ラーメン店で独立を考えるときあなたが独身であるなら高い確率で失敗するでしょう。
ラーメン店は人海戦術の仕事です。あなたにはあなたと同じくらいの強い気持ちでラーメン店を開業することを考えている生計をともにしているパートナーが必要なのです。そう!「生計をともにしていること」が必須の条件となるのです。
あなたが「仲のよい友人知人と組んでもうまくいく」と考えているならそれも高い確率で失敗するでしょう。仮に「生計をともにしていないパートナー」が見つかって、しかもそのパートナーがあなたと同じくらいの資金を用意できるとしたなら「生計をともにするパートナー」より成功する確率が高いはず、と考えてはいけません。利益の分配で仲違いするからです。たくさん儲かっているときは揉めることはありません。しかし売上げが減少して利益が減ったときに揉めるのが必定です。それは突然揉めるのではありません。利益の減少とともに不満が少しずつお互いの心の中に澱となって溜まってくるのです。そしてなにかのきっかけでそれは爆発します。資金は自分一人で用意するのが基本なのです。

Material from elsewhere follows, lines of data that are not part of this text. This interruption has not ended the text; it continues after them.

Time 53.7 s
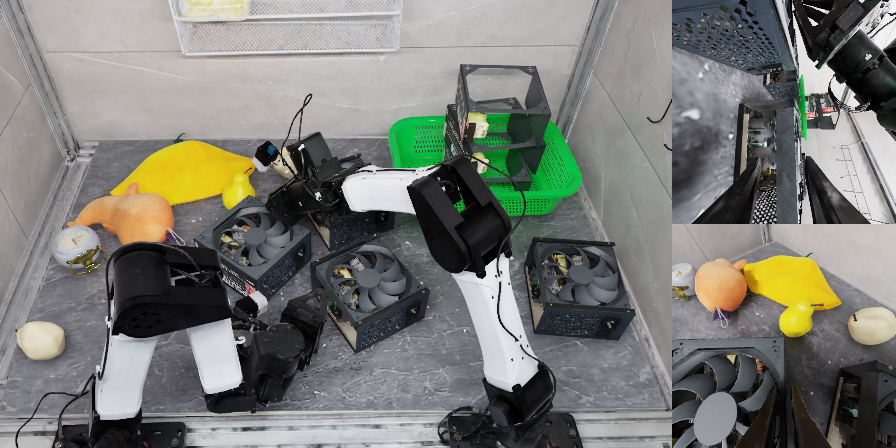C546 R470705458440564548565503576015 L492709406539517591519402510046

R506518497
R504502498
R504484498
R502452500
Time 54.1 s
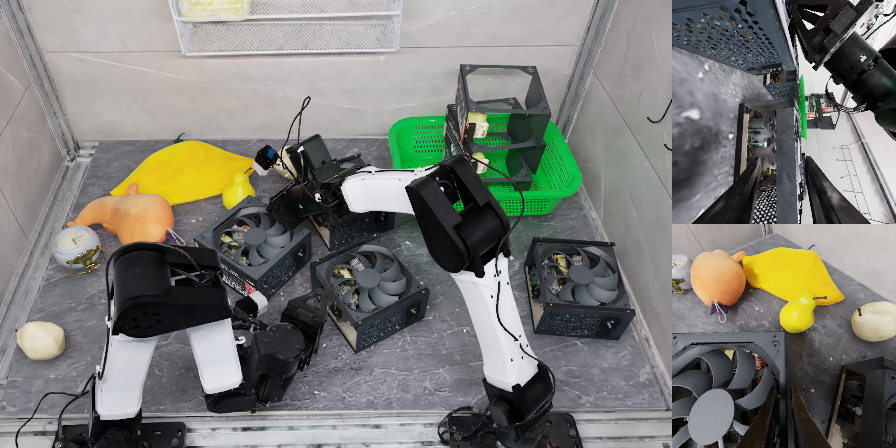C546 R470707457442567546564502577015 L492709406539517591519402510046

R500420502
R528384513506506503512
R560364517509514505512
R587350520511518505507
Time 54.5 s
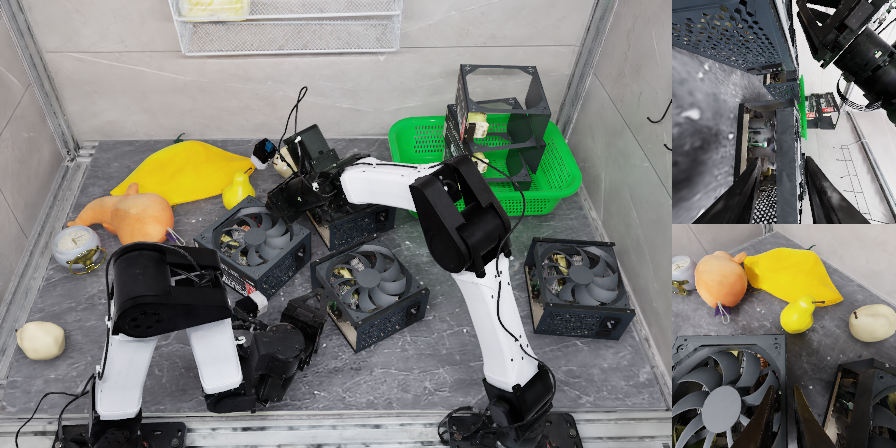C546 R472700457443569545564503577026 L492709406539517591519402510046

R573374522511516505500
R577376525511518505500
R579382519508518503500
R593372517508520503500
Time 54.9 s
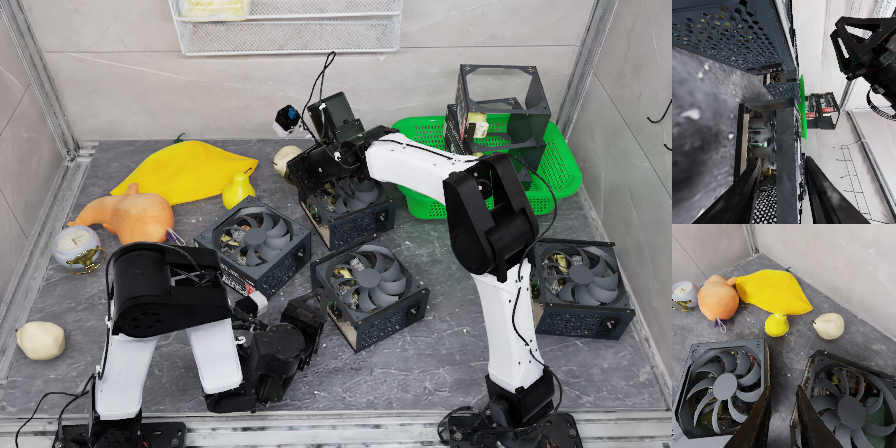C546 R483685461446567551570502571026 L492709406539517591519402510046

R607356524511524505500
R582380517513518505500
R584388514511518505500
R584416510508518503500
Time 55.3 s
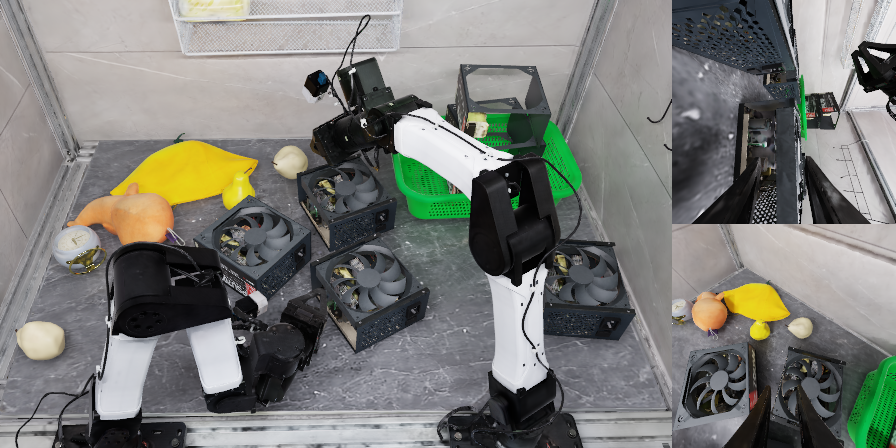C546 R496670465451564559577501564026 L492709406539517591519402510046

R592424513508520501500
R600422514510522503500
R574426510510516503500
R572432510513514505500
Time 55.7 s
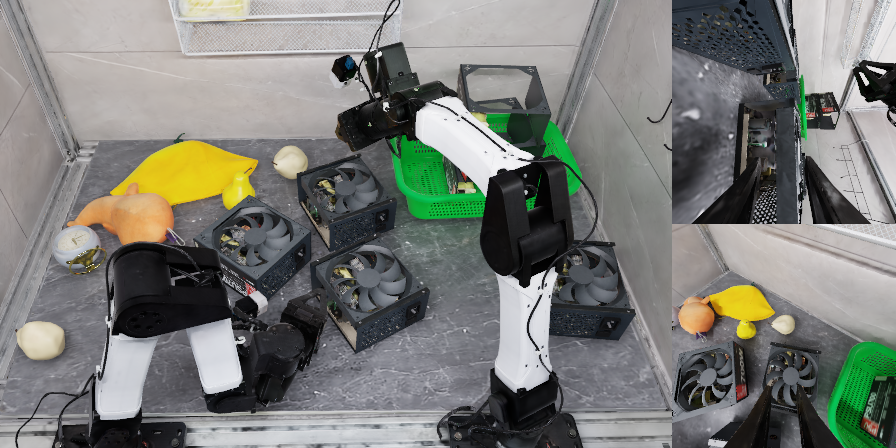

どうしても生計をともにしていないパートナーと開業せざるを得ない場合ですが、そのパートナーとの上下関係も大切な要素となります。対等な立場は失敗する確率が最も高い関係なのです。パートナーとは開業する時点ですでに上下関係が決まっている関係がベストとなります。心の中に溜まる澱の量が違ってくるからです。例えばパートナーが学生時代の後輩ならそれまでの間に先輩に対する服従心ができあがっていますので澱はほとんど溜まらないでしょう。パートナーが「生計をともにしていない」相手なら後輩が一番理想的な相手となります。しかしそれも三年が限界です。遅くとも三年の間にラーメン店という商売を企業にしていなければいけません。それができないなら次のようなことが起こるのです。

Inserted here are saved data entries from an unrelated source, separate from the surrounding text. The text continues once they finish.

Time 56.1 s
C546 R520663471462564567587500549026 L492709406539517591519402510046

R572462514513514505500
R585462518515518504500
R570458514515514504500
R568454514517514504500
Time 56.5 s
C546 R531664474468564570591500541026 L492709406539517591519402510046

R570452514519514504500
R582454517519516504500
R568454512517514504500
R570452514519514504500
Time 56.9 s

先輩ですから後輩にいろいろなことをやらせます。先輩は偉い立場ですから辛い面倒な仕事を後輩にやらせて自分は楽な仕事をします。例えば後輩が寸胴を洗って床を磨いているときに先輩は椅子に座って一日の売上げを計算しています。または後輩が必死に仕込みをやっている間に誰かと長電話をしています。後輩は三年間はこうした不公平感もそれまでの上下関係がありますので当然のように思って不満も感じないでしょう。ところが後輩がたまたま昔の友だちと会って今の仕事について話しているときその友だちが言うのです。
「おい、なにかおかしくないか? おまえばっかり損してるのでは?」
友だちの何気ない言葉が後輩の心を揺さぶるでしょう。そして少しずつ澱が溜まるようになります。その時期が三年後くらいです。こうなると後輩が爆発するのは時間の問題となるのです。

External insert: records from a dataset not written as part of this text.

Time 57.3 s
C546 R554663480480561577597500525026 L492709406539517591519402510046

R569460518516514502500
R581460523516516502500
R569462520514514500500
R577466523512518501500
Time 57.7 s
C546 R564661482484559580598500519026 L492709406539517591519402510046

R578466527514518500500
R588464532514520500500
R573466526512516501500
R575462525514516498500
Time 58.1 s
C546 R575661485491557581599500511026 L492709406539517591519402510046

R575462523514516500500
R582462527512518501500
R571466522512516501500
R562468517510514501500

これは会社の元上司部下の関係においても同じです。会社の元上司部下の関係の場合は爆発するまでの時間がもっと短くなります。上司部下という関係は会社という多くの社員がいる組織内のことでしか通用しないからです。ラーメン店という小さな世界ではすぐに壊れてしまいます。それは息抜きする空間も時間もとれないからです。
パートナーが「生計をともにしている」相手であることは必須条件です。
「生計をともにしている」パートナーと言えば多くの場合は配偶者になります。それ以外となると一緒に生活している親、もしくは兄弟姉妹です。親をパートナーにする場合は年令が問題となります。親はあなたより二十五才くらい上の年令です。身体が続かないでしょう。もしあなたが優しい性格で親の分まで働くとしても無理があります。
「ラーメン店は人海戦術の仕事である」と書きましたが、親をパートナーにした場合は先々で人海戦術ができなくなります。
ラーメン店が一番混雑するお昼時を想像してみるといいでしょう。いっぺんに多くのお客さんが入ってきてたくさんの人が同時に注文することなど日常茶飯事です。そのときあなたは注文をとりながら調理をしながらお会計もすることは不可能です。これらの仕事のうちいくつかはパートナーに担当してもらう必要があるのです。もし自分ひとりでやるなら注文を受けてからラーメンを出すまでに長い時間がかかってしまいます。それではお客さんが満足するはずもありません。そうなると二度と店にはこないでしょう。そうなるとあなたは親に向かって怒るはずです。
「なんでちゃんとできないんだ!」
パートナーが親より若い兄弟姉妹なら人海戦術はできます。しかしラーメン店を開業するという強い意志があるかどうかが問題となります。ラーメン店は時間に縛られる仕事です。自分の自由な時間が少なくなることは必ずストレスの原因になるのです。もしかすると「少なくなる」だけでは済まず「なくなる」可能性もあります。強い意志がないなら若い男性女性には苦痛となることは容易に想像できるのです。
もしラーメン店を続ける強い意志があったとしても問題はあります。それは結婚です。結婚した時点で「生計をともにした」パートナーではなくなるのです。もし兄弟であれば一家を支えるだけの収入が必要となるでしょう。そうなると先ほど書きました「友人・知人」と同じ結果となります。姉妹であればパートさんと同じ就業条件となります。パートさんは家庭の都合を優先させます。店で働ける時間は少なくなりパートナーに相応しい働きを求めることはできなくなるのです。